Supplementary information for "Incorporating Functional Inter-relationships Into Protein Function Prediction Algorithms"

Incorporating Functional Inter-relationships Into Protein Function Prediction Algorithms (BMC Bioinformatics, 10:142)

Please contact Gaurav Pandey at gaurav@cs.umn.edu in case of any problems with the information provided below.

Matlab source code (Includes readme file detailing how to use the package)

Input data files (Required)

GO structure data: Contains term ids, parent-child and ancestor-descendant relationships constituting each ontology in GO as Matlab matrices, and some information about the GO Biological Process ontology and the set of GO BP classes selected for evaluation in this paper as text files. Note that all contents of this archive must be placed in the same directory as the scripts in the source code package above. Derived from data downloaded from the GO website (www.geneontology.org) in February, 2008.
GO annotations for yeast proteins: Functional annotations of yeast proteins with terms in each of the three ontologies in GO as Matlab matrices. Contents include both the most specific term annotations obtained from the GOA database (go_*_annotations; *=cc,mf,bp), as well as those obtained by propagating these annotations to the ancestors (extended_go_*_annotations; *=cc,mf,bp). Also includes the selected annotations with the GO BP terms used (selected_go_bp_annotations). Note that this file must be placed in the same directory as the scripts in the source code package above. Derived from data downloaded from the GO website (www.geneontology.org) in February, 2008.
Sample data set (Large file!): Formatted input data derived from Mnaimneh et al. (2004)'s microarray data set as Matlab matrices. Contents include the gene names (genelist), gene expression data matrix (data: 6307 genesX215 conditions) and the selected GO BP annotations (final_annotation_matrix: 6307 genesX138 classes). Also includes the relevant data used for the cross-validation experiments in the paper, namely gene names (useful_gene_names), gene expression data (useful_genex_matrix), corresponding pairwise correlation matrix (genegenecorrmatrix) and annotation matrix (useful_label_matrix). Also included are the gene-gene correlation matrix derived from the genes in the data set also annotated in GO (fullgenegenecorrmatrix) and the indices of the training genes (trainingindices; same as genes used for cross-validation) and test genes (testindices; genes not annotated with any of the 138 classes used in the paper). Finally, the AUC scores of the base k-NN classifiers (avg_basecase_auc_perclass), and those of the label similarity-incorporated classifiers, using only the 138 classes (avg_filtersim_auc_perclass) and using all terms in the GO BP ontology (avg_filtersim_auc_perclass_allgo), all using k=20, are also provided for verification purpose. Note that results are produced only for 137 classes due to the requirement of at least ten members in each class to be considered for cross-validation tests and prediction of test examples.

Additional files

Additional file 1: Details of the 138 functional classes from the GO Biological Process ontology whose subsets (classes having at least 10 members in the corresponding data set) are used for evaluation using several genomic data sets in this study.
Additional file 2: This figure shows the arrangement of the functional classes aiding the improvement of the AUC score of the GO:0051049 (regulation of transport) class (listed in Table 4) in the GO biological process ontology. Their structural proximity to the target class (GO:0051049) suggests their potential to help improve the predictions for this class.
Additional file 3: This figure shows the comparison of the performance of our functional similarity-incorporated k-NN classifiers with individual GEST classifiers for Mnaimneh et al's data set.
Additional file 4: A detailed list of ranked predictions produced by the label similarity-incorporated kNN classifiers (first worksheet) and base kNN classifiers (second worksheet) for the test genes extracted from the Mnaimneh gene expression data set.

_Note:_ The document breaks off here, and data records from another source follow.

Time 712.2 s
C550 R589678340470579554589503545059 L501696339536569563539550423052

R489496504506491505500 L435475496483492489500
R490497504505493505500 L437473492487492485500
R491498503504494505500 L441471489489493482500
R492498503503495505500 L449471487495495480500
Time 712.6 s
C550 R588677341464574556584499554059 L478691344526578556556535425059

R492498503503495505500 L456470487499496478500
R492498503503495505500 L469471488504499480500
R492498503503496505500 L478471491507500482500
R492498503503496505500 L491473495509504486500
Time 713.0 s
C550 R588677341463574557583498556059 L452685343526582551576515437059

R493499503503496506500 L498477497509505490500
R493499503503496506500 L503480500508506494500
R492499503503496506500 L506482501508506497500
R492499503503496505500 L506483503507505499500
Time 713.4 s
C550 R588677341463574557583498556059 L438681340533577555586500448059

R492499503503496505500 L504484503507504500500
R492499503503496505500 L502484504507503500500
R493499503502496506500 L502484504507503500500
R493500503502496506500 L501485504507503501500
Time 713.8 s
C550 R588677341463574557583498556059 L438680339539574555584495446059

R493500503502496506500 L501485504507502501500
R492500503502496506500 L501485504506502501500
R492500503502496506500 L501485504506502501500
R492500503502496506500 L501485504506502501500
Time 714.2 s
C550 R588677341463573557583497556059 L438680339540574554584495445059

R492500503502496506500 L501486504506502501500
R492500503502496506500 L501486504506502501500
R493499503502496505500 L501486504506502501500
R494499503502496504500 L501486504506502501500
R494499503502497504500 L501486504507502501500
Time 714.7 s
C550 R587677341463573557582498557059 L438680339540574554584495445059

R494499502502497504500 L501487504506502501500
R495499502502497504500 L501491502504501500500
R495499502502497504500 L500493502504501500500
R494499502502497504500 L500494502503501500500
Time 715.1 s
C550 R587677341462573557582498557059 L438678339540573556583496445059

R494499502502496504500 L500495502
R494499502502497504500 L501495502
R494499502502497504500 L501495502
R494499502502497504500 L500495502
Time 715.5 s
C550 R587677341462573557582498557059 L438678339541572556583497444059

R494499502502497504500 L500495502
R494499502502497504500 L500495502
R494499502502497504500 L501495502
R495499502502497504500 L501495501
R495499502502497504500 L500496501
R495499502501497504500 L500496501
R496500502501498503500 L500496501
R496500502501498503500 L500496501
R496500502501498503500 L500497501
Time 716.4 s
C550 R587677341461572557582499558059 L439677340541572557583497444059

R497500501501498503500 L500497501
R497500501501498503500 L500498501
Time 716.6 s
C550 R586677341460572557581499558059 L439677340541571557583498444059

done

The GO terms, arranged in columns, are sorted from left to right in the order of decreasing AUC improvements by incorporating functional relationships into the base classifier for the term. The genes in each column are ranked in descending order by the score assigned by the corresponding kNN classifier. Genes with the same score (mostly in the case when the score is 0) were sorted by their ORF name.
Additional file 5: A detailed list of ranked predictions produced by the label similarity-incorporated kNN classifiers (first worksheet) and base kNN classifiers (second worksheet) for the test genes extracted from the Rosetta gene expression data set. The GO terms, arranged in columns, are sorted from left to right in the order of decreasing AUC improvements by incorporating functional relationships into the base classifier for the term. The genes in each column are ranked in descending order by the score assigned by the corresponding kNN classifier. Genes with the same score (mostly in the case when the score is 0) were sorted by their ORF name.